Sources of the anticipated huge increase in LNG demand are being expected from China’s demand growth as part of a programme to shift households and factories from coal to gas, increased LNG import dependency in Europe, and a backlash against dirtier coal is driving optimism in the industry.

It is understood that the NLNG Train 7 FID will not  take place  until after the completion  of  the  Front  End  Engineering  Design  (FEED )which is expected to give investors  a fair idea  of what would  be needed  financially to complete the project.
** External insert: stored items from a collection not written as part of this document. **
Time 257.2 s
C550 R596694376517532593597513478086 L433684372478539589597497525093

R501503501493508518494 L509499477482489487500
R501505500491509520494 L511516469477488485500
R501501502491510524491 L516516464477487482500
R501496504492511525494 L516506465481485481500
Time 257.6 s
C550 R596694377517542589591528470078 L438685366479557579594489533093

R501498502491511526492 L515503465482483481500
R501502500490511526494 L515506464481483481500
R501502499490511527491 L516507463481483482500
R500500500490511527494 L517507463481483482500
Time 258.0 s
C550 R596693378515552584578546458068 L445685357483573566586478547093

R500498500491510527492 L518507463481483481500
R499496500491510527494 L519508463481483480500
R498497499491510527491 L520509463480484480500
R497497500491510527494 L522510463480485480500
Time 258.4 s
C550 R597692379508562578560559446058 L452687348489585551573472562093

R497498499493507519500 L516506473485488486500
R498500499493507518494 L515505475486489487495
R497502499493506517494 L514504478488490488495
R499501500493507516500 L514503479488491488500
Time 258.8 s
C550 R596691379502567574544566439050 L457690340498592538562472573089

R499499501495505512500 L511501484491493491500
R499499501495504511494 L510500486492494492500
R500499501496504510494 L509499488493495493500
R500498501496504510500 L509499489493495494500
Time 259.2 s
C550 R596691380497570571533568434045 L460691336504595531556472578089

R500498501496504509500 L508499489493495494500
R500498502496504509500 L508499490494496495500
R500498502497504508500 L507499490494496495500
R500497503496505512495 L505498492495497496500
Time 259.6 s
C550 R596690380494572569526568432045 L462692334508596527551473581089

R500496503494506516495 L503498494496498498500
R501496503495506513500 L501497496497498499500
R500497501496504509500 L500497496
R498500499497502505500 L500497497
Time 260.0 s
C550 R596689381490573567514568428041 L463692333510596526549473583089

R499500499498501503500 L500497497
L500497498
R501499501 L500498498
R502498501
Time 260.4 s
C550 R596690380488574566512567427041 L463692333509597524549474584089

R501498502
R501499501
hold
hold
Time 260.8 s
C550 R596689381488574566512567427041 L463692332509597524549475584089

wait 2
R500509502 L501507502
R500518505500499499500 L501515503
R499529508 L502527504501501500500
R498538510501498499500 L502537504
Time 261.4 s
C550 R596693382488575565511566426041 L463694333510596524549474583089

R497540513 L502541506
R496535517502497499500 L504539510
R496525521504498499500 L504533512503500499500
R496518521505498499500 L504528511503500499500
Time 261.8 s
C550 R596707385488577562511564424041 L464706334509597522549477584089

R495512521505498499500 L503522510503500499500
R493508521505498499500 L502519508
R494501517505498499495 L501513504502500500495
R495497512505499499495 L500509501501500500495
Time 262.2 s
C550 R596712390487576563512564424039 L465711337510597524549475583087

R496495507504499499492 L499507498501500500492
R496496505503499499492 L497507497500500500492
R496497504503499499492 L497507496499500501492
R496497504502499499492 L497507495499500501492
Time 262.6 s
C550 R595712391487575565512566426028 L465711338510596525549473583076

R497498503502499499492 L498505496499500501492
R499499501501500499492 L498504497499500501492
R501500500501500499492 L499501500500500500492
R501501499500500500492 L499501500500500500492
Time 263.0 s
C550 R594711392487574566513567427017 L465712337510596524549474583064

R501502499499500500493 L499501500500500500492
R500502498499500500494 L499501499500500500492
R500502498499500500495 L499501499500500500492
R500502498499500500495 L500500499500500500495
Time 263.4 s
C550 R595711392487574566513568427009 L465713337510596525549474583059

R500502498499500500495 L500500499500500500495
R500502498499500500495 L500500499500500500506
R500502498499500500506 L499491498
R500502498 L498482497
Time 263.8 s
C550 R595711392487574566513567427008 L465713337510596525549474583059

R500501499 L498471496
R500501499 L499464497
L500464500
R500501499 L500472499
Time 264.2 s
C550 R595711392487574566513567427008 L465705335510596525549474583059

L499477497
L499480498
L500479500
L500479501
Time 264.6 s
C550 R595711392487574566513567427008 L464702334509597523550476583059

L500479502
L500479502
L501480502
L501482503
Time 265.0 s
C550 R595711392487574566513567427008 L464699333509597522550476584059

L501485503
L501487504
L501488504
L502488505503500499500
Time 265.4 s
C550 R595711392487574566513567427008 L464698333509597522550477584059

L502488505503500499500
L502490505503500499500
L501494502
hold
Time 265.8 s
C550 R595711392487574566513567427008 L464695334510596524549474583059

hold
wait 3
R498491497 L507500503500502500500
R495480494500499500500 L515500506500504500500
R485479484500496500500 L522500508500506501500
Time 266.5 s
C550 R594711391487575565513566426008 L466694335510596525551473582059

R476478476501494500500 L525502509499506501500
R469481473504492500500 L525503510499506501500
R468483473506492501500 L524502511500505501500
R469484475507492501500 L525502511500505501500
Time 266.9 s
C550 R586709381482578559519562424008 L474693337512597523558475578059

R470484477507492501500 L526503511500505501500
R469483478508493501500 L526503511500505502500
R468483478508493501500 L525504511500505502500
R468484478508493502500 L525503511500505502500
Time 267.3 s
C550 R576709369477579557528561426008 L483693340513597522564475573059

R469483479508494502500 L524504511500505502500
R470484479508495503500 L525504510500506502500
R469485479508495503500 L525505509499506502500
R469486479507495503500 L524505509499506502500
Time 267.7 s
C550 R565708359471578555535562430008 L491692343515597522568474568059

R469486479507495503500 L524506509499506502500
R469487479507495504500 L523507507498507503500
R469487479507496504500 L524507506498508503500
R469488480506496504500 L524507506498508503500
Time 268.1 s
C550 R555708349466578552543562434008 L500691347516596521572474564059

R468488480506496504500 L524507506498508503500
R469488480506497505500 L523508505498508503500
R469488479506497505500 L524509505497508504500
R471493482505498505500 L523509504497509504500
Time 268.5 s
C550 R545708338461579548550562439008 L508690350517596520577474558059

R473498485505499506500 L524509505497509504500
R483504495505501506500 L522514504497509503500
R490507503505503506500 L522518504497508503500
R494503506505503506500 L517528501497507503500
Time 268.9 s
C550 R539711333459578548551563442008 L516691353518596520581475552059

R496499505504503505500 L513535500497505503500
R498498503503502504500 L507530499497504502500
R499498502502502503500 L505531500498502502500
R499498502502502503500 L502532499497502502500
However, non-signing of the FID does not mean that other commitments or activities that would facilitate   the construction of the plant are not going on behind the scene, a source close to the company told BusinessDay.

Tony Attah, managing director, Nigeria LNG Limited was quoted to have said that the company would take FID on Train-7 by December 2018, having signed its FEED. A financial adviser had equally been appointed by the company ahead of the expected FID.

Train 7 is expected to produce eight million tonnes per annum (MTPA) LNG. The sale and purchase agreements (SPAs) for the new volumes had been locked down with off-takers since 2007, but its terms would need to be concretised before the FID is achieved.